My February project for 2017 is CmdArt. I had previously discussed my ConsoleImage library. It was a little library which allows you to post an image in a DOS command window. Due to the limitations of the platform we have to get creative about how we render the images and make them look as nice as possible (which still isn’t very nice, but better than an grey-on-black window).

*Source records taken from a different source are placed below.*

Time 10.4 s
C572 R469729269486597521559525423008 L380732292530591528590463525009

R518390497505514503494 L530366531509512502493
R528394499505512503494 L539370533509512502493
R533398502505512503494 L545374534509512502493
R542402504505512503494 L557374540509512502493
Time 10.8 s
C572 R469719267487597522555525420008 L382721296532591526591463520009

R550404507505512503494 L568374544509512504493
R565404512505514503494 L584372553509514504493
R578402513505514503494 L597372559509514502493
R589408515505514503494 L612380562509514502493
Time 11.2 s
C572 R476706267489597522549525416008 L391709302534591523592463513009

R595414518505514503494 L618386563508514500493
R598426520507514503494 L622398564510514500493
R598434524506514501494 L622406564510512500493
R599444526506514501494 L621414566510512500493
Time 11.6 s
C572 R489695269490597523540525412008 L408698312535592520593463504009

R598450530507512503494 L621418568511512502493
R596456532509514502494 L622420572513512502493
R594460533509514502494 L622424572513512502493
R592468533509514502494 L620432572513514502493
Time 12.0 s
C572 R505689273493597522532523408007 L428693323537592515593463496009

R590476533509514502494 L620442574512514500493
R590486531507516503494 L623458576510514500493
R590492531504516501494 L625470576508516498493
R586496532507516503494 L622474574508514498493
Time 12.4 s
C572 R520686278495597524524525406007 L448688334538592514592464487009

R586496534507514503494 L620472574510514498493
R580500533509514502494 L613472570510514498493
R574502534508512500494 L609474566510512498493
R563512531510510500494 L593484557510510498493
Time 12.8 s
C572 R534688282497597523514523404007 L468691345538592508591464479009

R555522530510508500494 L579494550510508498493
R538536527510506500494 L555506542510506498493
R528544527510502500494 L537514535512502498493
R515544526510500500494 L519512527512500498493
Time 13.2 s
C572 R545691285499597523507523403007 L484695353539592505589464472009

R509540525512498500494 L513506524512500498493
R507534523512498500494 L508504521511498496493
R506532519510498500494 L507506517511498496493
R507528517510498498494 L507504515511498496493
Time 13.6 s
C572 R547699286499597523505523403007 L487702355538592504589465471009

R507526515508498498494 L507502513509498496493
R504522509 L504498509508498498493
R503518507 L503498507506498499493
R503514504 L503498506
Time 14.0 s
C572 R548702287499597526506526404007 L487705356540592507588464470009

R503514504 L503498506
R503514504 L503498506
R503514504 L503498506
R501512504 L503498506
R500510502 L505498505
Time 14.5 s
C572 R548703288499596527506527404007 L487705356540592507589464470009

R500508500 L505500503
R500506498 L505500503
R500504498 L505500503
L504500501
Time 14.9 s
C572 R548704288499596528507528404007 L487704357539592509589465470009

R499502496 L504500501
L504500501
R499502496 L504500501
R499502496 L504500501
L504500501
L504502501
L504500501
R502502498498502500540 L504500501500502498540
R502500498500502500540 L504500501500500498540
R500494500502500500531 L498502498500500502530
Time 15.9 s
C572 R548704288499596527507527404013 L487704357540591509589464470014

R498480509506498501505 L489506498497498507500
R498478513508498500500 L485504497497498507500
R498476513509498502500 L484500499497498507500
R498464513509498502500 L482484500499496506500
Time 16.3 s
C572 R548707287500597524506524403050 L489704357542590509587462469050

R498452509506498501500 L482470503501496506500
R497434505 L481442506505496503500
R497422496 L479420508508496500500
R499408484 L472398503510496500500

The ConsoleImage library I originally posted about contained this image rendering algorithm and some basic methods for invoking it and putting the results into the console. Using this as a starting point I got a little bit more ambitious. I started working on a bigger library which contained a number of rendering and drawing primitives for the console. Then I moved on to layering and compositing. Then I started working on interactive controls like drop-downs, select lists, radio buttons, and text boxes. And then…I realized it was all a bit of a mess and a total waste of time. The DOS console wasn’t the place for all this. If people want a UI, they can throw one together in VisualStudio in a few minutes. Jumping through a bunch of hoops to produce a UI in DOS which is much less functional and attractive isn’t a good use of anybody’s time. Nobody needs a comprehensive, inversion-of-control UI framework for developing DOS programs. It’s far too much tooling for such a simple environment.
DOS is for little utilities, batch processing, and programs that you start before you go to lunch and come back to see a bunch of log output. It’s not as functional as the Linux terminal and frankly people just don’t use it in the same way. I’m not sure people would use it the same if they could. Hell, Windows has Powershell now, which isn’t quite iterm2 but it is a nice step up from DOS (I’m not sure if Powershell is any more suitable for artwork, though I suspect it isn’t).
The use-case I am imagining is that somebody already has a little console program, and they want to display some colorful ASCII art in there as a nice little bit of artistic flair, or include a down-resolution logo, or put up a big colorful warning when something goes wrong, or include some little joke or easter egg. This is for a little extra in an existing program and not a major productivity tool.
I went back to the beginning. I created a little double-buffering system for efficient screen updates (screen operations are unexpectedly expensive, so minimizing those can increase performance significantly), I created some basic primitives for working with screen regions and windowing, and some abstractions to give a little bit of implementation flexibility, which I’ve mostly used to faciliate unit testing. On top of this I dumped my Image rendering algorithms. It’s not a fancy library and it certainly won’t be the most popular download on Nuget.org, but I think it can be a nice little addition when you’re writing a console program and want to provide a little flair for your users.
The core of the library is available on nuget and is completely usable. There are a handful of features I want to add to it for specific use-cases, but for the most part I want to declare this “Mission Complete” and walk away from it before I waste any more of my time on it.